How to Make an American Quilt

“But how do you merge into this thing called COUPLE, and still keep a little room for yourself?
And how do we even know if we’re only supposed to be with one person for the rest of our lives?”

In recent years, there has been renewed interest in seeking the answer to these questions asked by Finn, Winona Ryder’s character in the movie, How to Make an American Quilt. The past two decades have seen many different interpretations of what marriage can mean; leaving a cynicism about the value of lifelong commitment. Lifetime commitment seems next to impossible, and ‘serial monogamy’ is a common thread running through today’s society. A young woman seeks honesty and openness about this institution which forms society’s tradition for male and female relationship; for she has come to fear that the individual cost to herself within the institution might be too high.

Piecing together the promises made in a marriage resembles piecing together the squares in a quilt. They can be joined together without thought, without intimacy and continuity, or they can be joined together in a way that becomes sacrament, a living covenant of people sharing in the process of creating the memories and life stories found within its border. What is the future of lifelong marriage? Is it an impossible dream? Or can we, both women and men, come to value its meaning in a new way – carefully selecting the quality pieces of tradition while interweaving the basic human right to be ourselves, without apology or guilt, and to be treated as equals.

How to Make an American Quilt invites the honesty and openness of all those involved in the couple’s life. Each patch within the quilt represents the story of the older women in the group-their joys and sorrows, their failures to stand up for themselves when exploited and, most important of all, their ability to forgive and move forward in their lives. The experienced quilter, Anna, reminds the group that this is a Love Quilt, a Story Quilt of the Life Before, and none of the squares can detract from the others. ‘We will follow the rules of design!’, she cautions. The young novice quilter, her daughter, poses the paradox of marriage, ‘Sometimes you have to break the rules to keep the work alive.’ For some the commitment ends because one partner removes themselves from the pattern of the quilt; and for some the stitches remain connected, and a new life stage begins to unfold. Emma, who has lived in a marriage of broken rules for thirty years, is ready to leave yet finds a way to forgive and move forward with her life.

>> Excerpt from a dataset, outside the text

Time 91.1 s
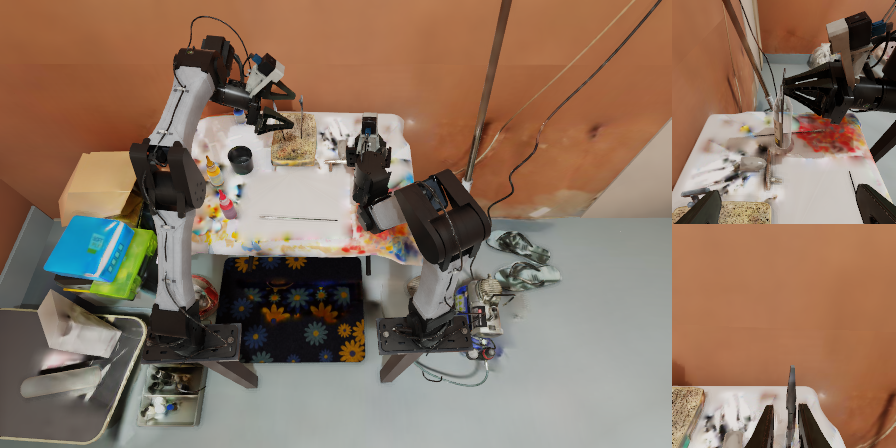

“Young lovers seek perfection –

Old lovers learn the art of sewing shreds together and seeing beauty in a multiplicity of patches.”

Image from Pixabay

The art of sewing shreds together needs the guidance of those who say they value marriage and families. Too often those who struggle with piecing together the promises made in marriage feel alone in their journey. There is a silence within our religions where we are taught that marriage is a living sacrament – a sign of God’s presence in the world.

In the past, marriage and family have been seen as a ‘woman’s thing’. It should be the woman who ‘keeps the nest, while the man fluffs his feathers’. Today’s woman seeks a mutual freedom within a marriage which doesn’t disregard the other, and she hopes that the man in her lift will be a co-creator in this new perspective of marriage. The ‘American Quilt’ can only be strengthened when both of the stitchers are equal participants in all that brings new creativity, color and design to the finished piece.

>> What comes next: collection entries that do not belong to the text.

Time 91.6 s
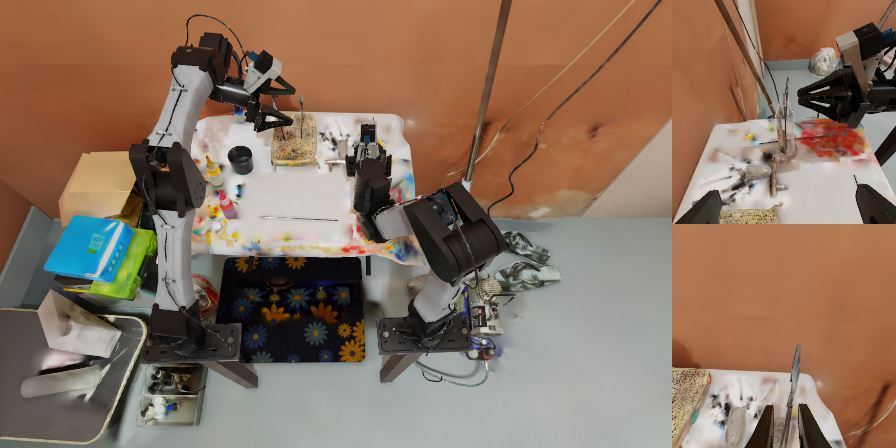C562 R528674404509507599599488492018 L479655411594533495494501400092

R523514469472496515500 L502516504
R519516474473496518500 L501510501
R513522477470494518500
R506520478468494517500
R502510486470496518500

Finn asks the question, and from the open and honest responses of those around her, she is given strength to follow her own good insights and to follow her heart.

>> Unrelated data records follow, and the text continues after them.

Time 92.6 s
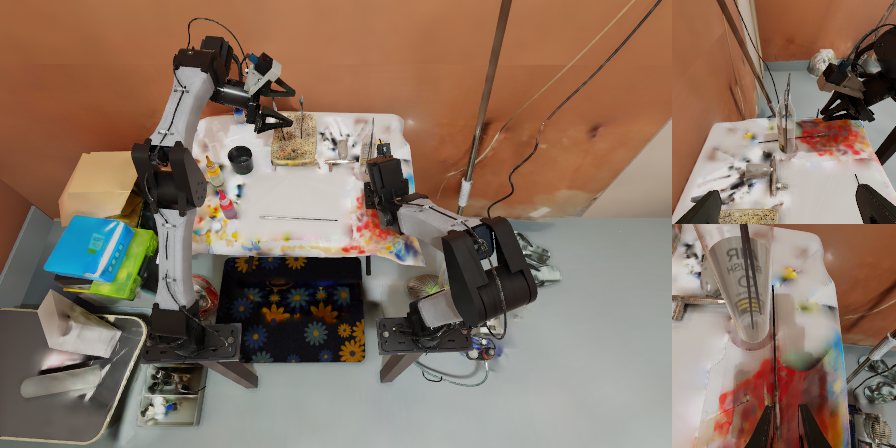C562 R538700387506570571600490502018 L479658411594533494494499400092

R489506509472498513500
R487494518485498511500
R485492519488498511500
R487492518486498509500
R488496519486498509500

‘I know our marriage has as good a chance of being wonderful as it does of missing the mark. However, I’m banking on our love for each other to weigh a bit heavier on the wonderful side. As Anna says about making quilts, ‘You have to choose your combination carefully. The right choices will enhance your quilt. The wrong choices will dull its colors and hide their original beauty.’

Love is not affectionate feelings, but a steady wish for the loved person’s ultimate good as far as it can be obtained.

C. S. Lewis

Image from Pixabay ~ wedding ring pattern.